Quote:
Originally posted by SC_faisal
Playing AAC and AAC+ sreams and files is a limitation of the iPhone / iPhone SDK and not the SHOUTcast iPhone App. If you would like us to support *true* AAC+ playback, I suggest that we all write to Apple and request them to add it. :-)
f.
|
I've done this many times now. And oddly enough Apple keeps ignoring me.

It's also strange because they support most other mpeg 4 codecs. In general, Apple's "Holier than Thou" attitude pisses me off. I got the same thing from them (on the phone) when I was trying to price a 16TB storage server, it is more than twice the price of the same thing that I need from Avid Technologies, and the Apple server will not work with one of the applications that I need to run. Let's see $30,000 for an Avid server that I can drop into my existing system and it will work with all my applications, or $60,000+ and I'll have to rip up all the network to put in fiber channel, and it still won't work with everything I need to run. They went on and on about how this big name University and that big name business just put one of these systems in... Blah, Blah, Blah! It's all crap if the machine won't do what I need it to do! Now getting back to the iPhone (and Macs in general) I think they suck because doing real world tasks is so damn hard. I won't own one unless I get it for FREE

Try joining one to your domain sometime (even though apple claims to have fixed the issues). If you don't own an Xserve, you might as well not bother trying.

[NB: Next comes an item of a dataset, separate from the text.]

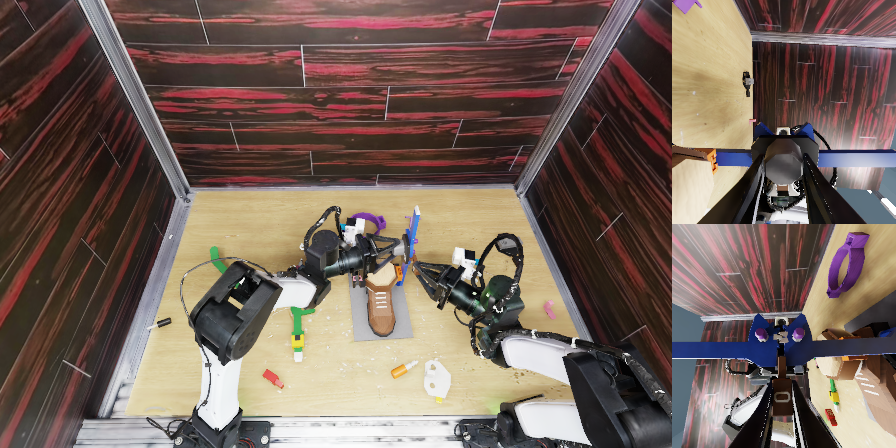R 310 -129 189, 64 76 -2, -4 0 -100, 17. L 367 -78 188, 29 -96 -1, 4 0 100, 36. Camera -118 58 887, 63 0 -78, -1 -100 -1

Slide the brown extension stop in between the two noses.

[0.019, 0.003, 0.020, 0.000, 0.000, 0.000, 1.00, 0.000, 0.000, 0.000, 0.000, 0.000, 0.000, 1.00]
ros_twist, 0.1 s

There is a way to make the iPhone play aac+, but I'm not sure how it was done. I know a future app plays properly from Darwin/QTSS served streams in the LATM encoding, not sure if this other player will work with aac+ shoutcast streams, but knowing where it is coming from, I'm pretty sure it will. The last information that I had was they were waiting for licensing details for the codecs, and I'm not at liberty to say more about the app until it is public. I'm still hoping it will be free because everyone else will "borrow" the codecs.